As my noble friend said, the authority was set up as a result of the organ retention scandals at Alder Hey and Bristol. The retention of children's organs—including in some cases their hearts—without the consent or knowledge of their parents, rightly created outrage. It resulted in a crisis of public confidence. At the time, David and Hazel Thewlis, representatives of those affected, said:

“The Human Tissue Act has provided a new foundation for the people of this country ... consent was the cornerstone of the Act, and this must colour all of the work of the Human Tissue Authority”.

The authority has put informed consent at the centre of everything it does, and by doing so it has ensured the safe and ethical use of human tissue. I can confidently say that it has turned around the crisis in public confidence. However, it would be misguided to be complacent. The improvement is by no means universal or fully embedded. The reasons why we were set up have not gone away.

I am not hidebound or precious about which bodies should do the work, nor are my authority members. What we are concerned about is ensuring that the advances we have made are not lost, particularly the hard-won confidence of the public in the proper use of organs and tissue. We believe that the current proposals to transfer our functions to three or possibly four different organisations risk undermining the progress that has been made.

Paula O’Leary, of the Alder Hey parents’ support group PITY II, said recently:

“We fought hard for 10 years … who is to say this is not going to start up all over again?”.
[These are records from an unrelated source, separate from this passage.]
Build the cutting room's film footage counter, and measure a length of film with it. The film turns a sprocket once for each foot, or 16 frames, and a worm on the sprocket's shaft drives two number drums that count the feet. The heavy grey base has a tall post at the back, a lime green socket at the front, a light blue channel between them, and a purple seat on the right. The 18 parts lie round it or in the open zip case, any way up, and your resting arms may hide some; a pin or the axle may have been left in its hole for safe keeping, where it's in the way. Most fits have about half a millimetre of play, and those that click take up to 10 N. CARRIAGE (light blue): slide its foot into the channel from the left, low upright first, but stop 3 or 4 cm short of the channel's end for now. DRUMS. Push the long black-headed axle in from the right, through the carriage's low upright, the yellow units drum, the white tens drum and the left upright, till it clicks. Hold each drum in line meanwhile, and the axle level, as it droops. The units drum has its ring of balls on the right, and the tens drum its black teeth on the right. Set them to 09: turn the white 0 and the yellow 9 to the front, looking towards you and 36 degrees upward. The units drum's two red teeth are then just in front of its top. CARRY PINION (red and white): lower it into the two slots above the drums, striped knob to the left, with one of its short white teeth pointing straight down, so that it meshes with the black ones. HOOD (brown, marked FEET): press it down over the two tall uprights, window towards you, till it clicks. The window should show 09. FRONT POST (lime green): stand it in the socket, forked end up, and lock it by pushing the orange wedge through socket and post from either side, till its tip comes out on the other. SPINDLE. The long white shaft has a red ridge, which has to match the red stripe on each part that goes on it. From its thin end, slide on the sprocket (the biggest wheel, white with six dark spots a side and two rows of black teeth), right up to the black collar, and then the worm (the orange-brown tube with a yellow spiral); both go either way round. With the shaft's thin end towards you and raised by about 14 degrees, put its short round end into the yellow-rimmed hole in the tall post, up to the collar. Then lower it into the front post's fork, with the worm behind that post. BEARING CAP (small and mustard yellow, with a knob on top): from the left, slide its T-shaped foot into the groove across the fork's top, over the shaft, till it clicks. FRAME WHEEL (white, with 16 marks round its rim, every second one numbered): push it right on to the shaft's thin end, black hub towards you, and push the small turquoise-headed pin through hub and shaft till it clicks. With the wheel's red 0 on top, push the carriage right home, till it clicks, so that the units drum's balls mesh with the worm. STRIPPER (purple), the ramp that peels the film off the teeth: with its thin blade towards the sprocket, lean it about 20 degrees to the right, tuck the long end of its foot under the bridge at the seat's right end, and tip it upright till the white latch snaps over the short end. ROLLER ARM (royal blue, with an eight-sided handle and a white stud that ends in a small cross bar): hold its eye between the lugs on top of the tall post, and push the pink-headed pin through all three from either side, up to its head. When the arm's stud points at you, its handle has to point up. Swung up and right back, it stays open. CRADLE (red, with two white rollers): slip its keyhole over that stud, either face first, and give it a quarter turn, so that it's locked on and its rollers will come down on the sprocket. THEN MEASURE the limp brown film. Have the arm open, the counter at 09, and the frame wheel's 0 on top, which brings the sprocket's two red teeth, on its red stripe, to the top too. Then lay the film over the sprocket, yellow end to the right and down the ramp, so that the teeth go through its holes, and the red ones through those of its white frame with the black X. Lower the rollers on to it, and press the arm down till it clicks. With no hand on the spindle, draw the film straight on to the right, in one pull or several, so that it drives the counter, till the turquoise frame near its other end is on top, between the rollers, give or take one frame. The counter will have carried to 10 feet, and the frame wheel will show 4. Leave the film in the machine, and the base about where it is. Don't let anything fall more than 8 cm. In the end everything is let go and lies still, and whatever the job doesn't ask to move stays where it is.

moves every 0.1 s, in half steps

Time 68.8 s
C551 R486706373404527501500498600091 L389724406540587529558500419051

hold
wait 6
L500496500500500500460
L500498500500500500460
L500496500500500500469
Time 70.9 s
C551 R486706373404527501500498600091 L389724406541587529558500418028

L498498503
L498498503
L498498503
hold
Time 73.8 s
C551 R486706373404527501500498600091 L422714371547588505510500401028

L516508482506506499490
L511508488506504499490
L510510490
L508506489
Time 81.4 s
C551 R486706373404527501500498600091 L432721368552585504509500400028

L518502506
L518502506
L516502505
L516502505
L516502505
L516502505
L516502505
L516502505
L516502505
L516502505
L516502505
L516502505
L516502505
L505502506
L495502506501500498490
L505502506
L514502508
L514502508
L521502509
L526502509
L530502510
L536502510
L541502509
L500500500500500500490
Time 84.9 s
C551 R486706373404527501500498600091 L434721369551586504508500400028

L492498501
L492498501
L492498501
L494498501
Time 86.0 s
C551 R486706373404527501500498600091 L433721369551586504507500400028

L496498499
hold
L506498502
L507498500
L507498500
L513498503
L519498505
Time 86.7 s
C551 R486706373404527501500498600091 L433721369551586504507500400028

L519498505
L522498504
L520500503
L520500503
Roger Goss from Patient Concern said:

“Dividing would be diluting. That would be going back down the hill in terms of protecting patients' rights to exercise informed consent”.

The best way of making sure that does not happen is to maintain a clear focus on the safe and ethical use of human tissues and organs across all our sectors. To do that, we need to keep our functions together. That way, we maintain a consistently rigorous approach to consent, and guarantee an individual’s right to decide, in life and in death, what happens to their bodies and the bodies of their loved ones.

The HTA is a small organisation with a broad remit. Our activities are interdependent. There are pathologist researchers, and researchers treating patients with tissue. Researchers study organs to improve the success of transplants. They are all regulated by the HTA and the ethical issues are common to all the sectors that we regulate. The gift of organs and tissues is a special one, giving rise to special ethical considerations. During the passage of the Human Tissue Act, consent was described as the golden thread through all our activities. That is why there is a single set of core standards across all the sectors that we regulate under the Act.

We are a lean organisation. The money that we get from the Department of Health is £1 million a year, about one-sixth of our total cost. We have to earn the rest. What we do makes a difference. Last year, we approved 1,100 organ donations from living people. Since we began regulating, these numbers have increased year by year. We work to give more people the gift of life offered by organ transplants. When tissue is used in medical treatments—such as the use of bone marrow stem cells in cancer treatments, or skin for burns victims—people can be confident that they are safe and good quality and have been donated with consent. If stem cells are collected from umbilical cord blood for potential future use, we safeguard the safety of mother and child and the quality of the cells. Our regulation of mortuaries means that individuals and their families can have confidence that their loved ones are treated with dignity and respect. In research, too, people can know that tissue will be kept only with their consent or the consent of their family, so they can be confident that their wishes will be respected.

I have no quarrel with the Government’s intention to simplify the regulatory landscape. My plea is simply that we do not jeopardise the gains that the HTA has made by spreading its functions across a number of disparate organisations and losing the coherent overall approach that has been so successful in promoting public and professional confidence in the safe and ethical use of tissues and organs.